Нет, не сдался, конечно, старый боец и в роковую для него минуту, когда остался он один против всех и мир рушился вокруг него. Когда в глазах вчерашних союзников и почитателей оказался он вдруг русофобом и изменником родины. «Если наш вызов не находит сочувствия, если в эту темную ночь ни один разумный луч не может проникнуть и ни одно отрезвляющее слово не может быть слышно за шумом патриотической оргии, мы остаёмся одни с нашим протестом, но не оставим его. Повторять будем мы его для того, чтобы было свидетельство, что во время общего опьянения узким патриотизмом были же люди, которые чувствовали в себе силу отречься от гниющей империи во имя будущей нарождающейся России, имели силу подвергнуться обвинению в измене во имя любви к народу русскому».

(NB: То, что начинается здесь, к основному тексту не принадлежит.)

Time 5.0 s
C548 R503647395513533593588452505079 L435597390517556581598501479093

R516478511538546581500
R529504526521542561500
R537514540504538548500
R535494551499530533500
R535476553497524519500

Это были гордые слова. Только повторять их, увы, не имело смысла: Россия больше не слышала Герцена. «Нам пора в отставку, — писал он Огареву, — жернов останавливается, мы толчем воду, окруженные смехом... Россия глуха». Став, как он и хотел, «голосом страдающих» в России, он потерял всё. И тогда он вынес себе самый жестокий из всех возможных для него приговоров: он приговорил себя к молчанию. Теперь оставалось ему «лишь скрыться где-нибудь в глуши, скорбя о том, что ошибся целой жизнью».

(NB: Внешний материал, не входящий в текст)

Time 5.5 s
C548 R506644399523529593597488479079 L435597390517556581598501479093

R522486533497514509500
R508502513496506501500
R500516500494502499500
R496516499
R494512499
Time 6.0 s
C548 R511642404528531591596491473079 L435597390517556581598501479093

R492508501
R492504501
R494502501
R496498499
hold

Сломленный, он и впрямь недолго после этого прожил. И умер в безвестности, на чужбине, полузабытый друзьями и оклеветанный врагами. Похороны Герцена, по свидетельству Петра Боборыкина, «прошли более чем скромно, не вызвали никакой сенсации, никакого чествования его памяти. Не помню, чтобы проститься с ним на квартиру или на кладбище явились крупные представители тогдашнего литературного и журналистского мира, чтобы произошло что-нибудь хоть и на одну десятую напоминающее прощальное торжество с телом Тургенева в Париже перед увозом его в Россию».